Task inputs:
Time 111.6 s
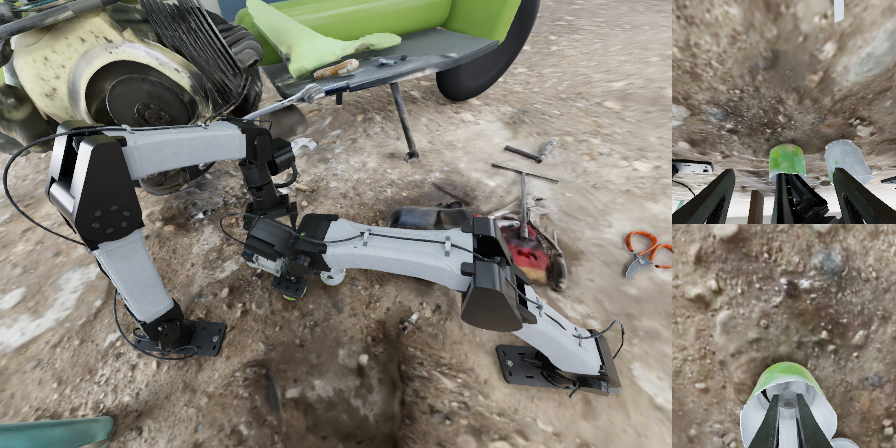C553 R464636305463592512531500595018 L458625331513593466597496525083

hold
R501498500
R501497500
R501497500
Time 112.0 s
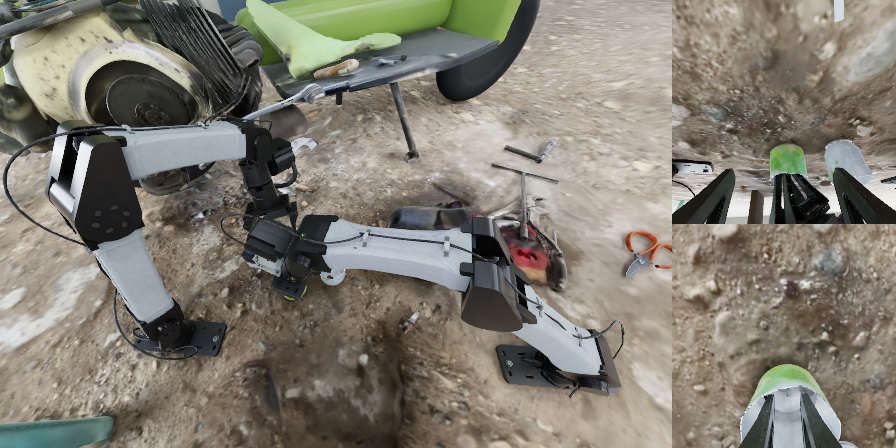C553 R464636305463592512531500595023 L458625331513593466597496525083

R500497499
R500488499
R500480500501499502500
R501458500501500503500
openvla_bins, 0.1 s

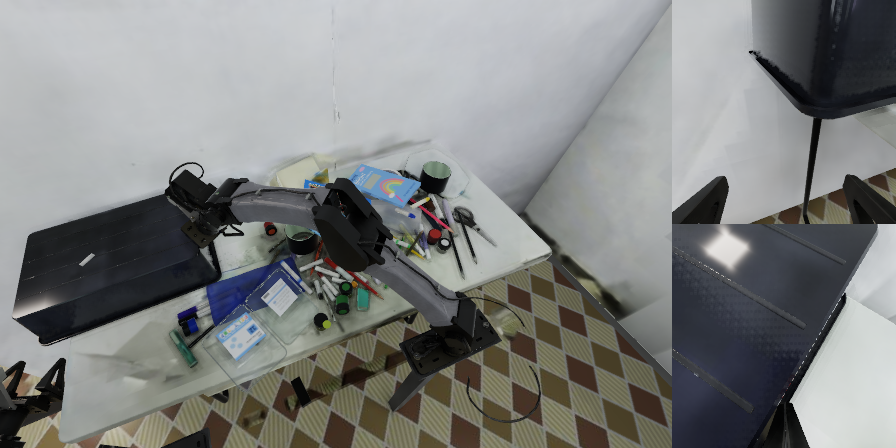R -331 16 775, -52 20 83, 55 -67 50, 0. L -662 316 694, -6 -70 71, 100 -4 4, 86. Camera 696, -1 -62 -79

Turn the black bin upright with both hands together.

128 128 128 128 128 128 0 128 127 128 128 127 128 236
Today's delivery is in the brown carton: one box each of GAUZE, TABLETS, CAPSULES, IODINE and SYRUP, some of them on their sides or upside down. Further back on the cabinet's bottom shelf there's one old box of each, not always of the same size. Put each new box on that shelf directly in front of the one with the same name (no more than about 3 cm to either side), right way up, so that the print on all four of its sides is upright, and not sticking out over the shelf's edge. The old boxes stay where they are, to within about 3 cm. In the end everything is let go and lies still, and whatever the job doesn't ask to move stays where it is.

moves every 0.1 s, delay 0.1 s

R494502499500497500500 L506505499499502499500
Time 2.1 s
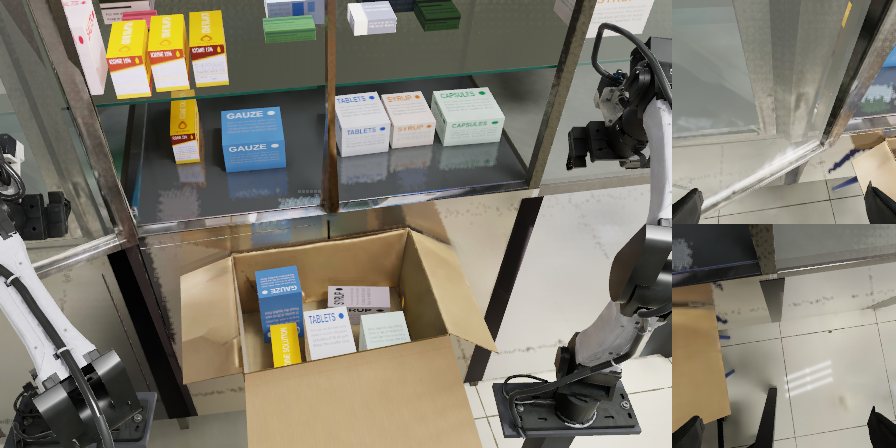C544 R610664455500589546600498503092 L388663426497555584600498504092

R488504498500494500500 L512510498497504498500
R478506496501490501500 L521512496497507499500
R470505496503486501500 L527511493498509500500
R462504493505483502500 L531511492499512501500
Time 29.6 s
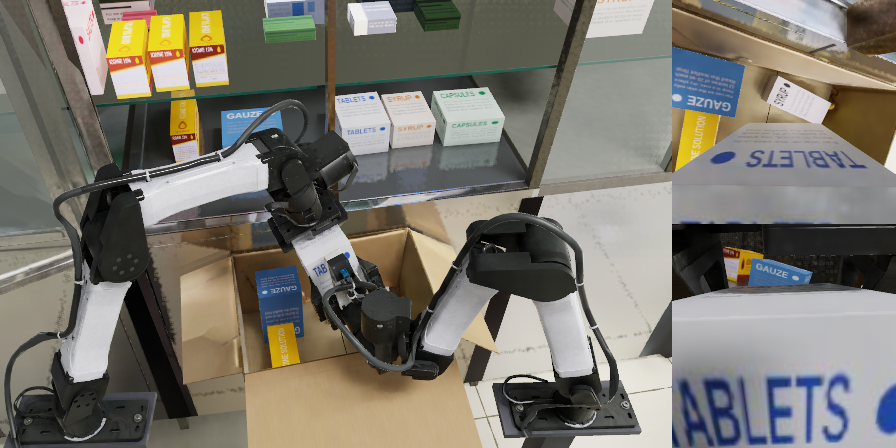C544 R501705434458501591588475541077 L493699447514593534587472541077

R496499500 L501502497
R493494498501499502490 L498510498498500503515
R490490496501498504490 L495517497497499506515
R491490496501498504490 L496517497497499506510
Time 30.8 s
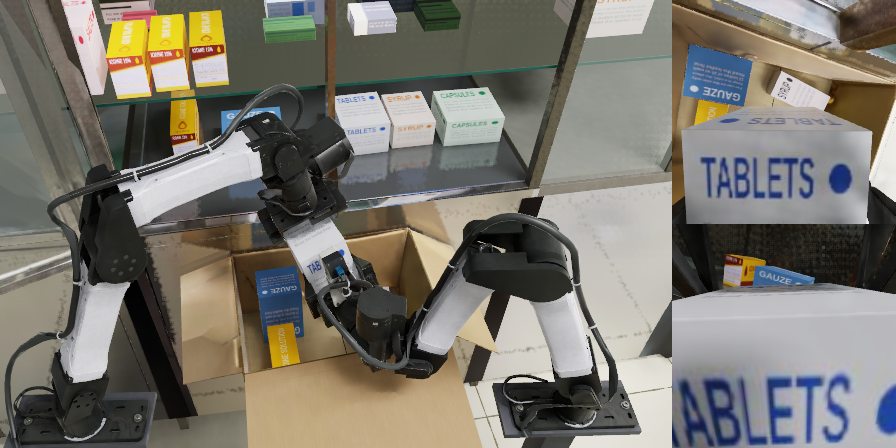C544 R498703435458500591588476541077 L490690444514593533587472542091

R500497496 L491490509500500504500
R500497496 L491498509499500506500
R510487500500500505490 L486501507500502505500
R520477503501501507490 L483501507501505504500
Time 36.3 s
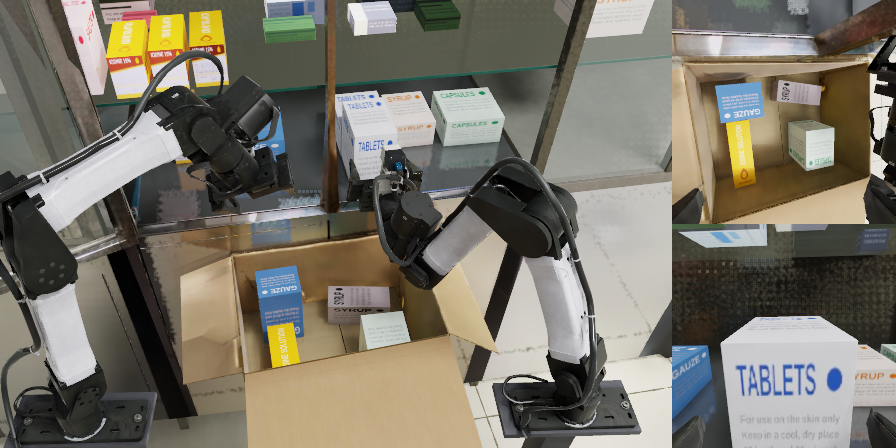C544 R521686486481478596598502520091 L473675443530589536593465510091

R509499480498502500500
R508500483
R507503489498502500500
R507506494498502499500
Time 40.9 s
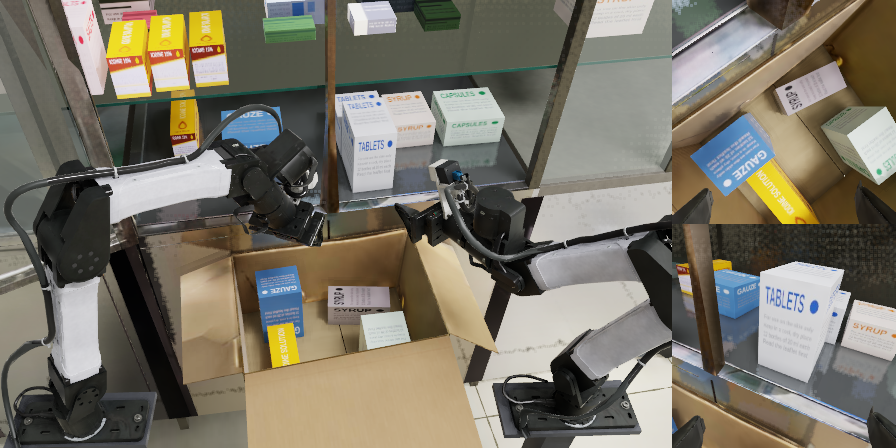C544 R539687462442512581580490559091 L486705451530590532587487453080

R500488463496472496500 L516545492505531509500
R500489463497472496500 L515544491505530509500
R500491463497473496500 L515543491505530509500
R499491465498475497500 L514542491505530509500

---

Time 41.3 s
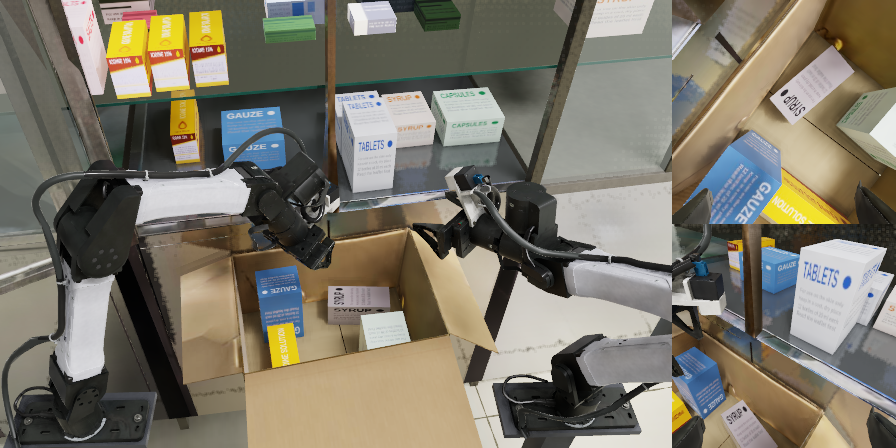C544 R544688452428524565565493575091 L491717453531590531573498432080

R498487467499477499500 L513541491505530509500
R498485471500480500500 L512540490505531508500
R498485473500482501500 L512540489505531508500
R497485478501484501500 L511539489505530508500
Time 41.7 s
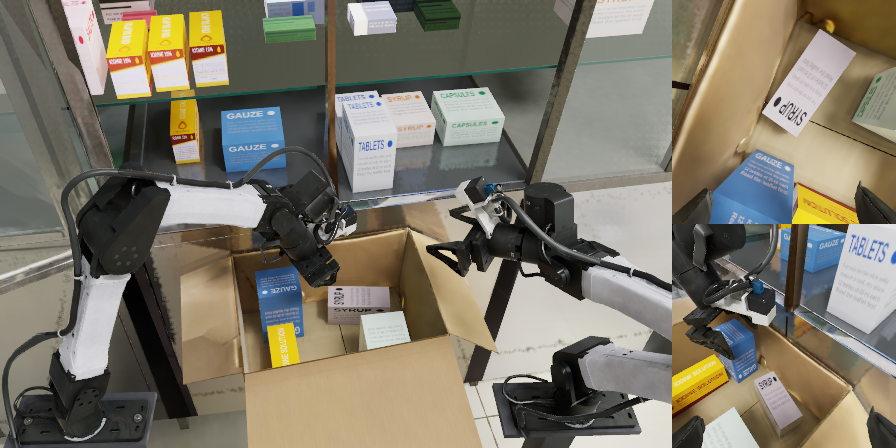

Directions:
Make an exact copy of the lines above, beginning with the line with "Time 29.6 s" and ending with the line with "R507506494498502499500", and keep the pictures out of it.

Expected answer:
Time 29.6 s
C544 R501705434458501591588475541077 L493699447514593534587472541077

R496499500 L501502497
R493494498501499502490 L498510498498500503515
R490490496501498504490 L495517497497499506515
R491490496501498504490 L496517497497499506510
Time 30.8 s
C544 R498703435458500591588476541077 L490690444514593533587472542091

R500497496 L491490509500500504500
R500497496 L491498509499500506500
R510487500500500505490 L486501507500502505500
R520477503501501507490 L483501507501505504500
Time 36.3 s
C544 R521686486481478596598502520091 L473675443530589536593465510091

R509499480498502500500
R508500483
R507503489498502500500
R507506494498502499500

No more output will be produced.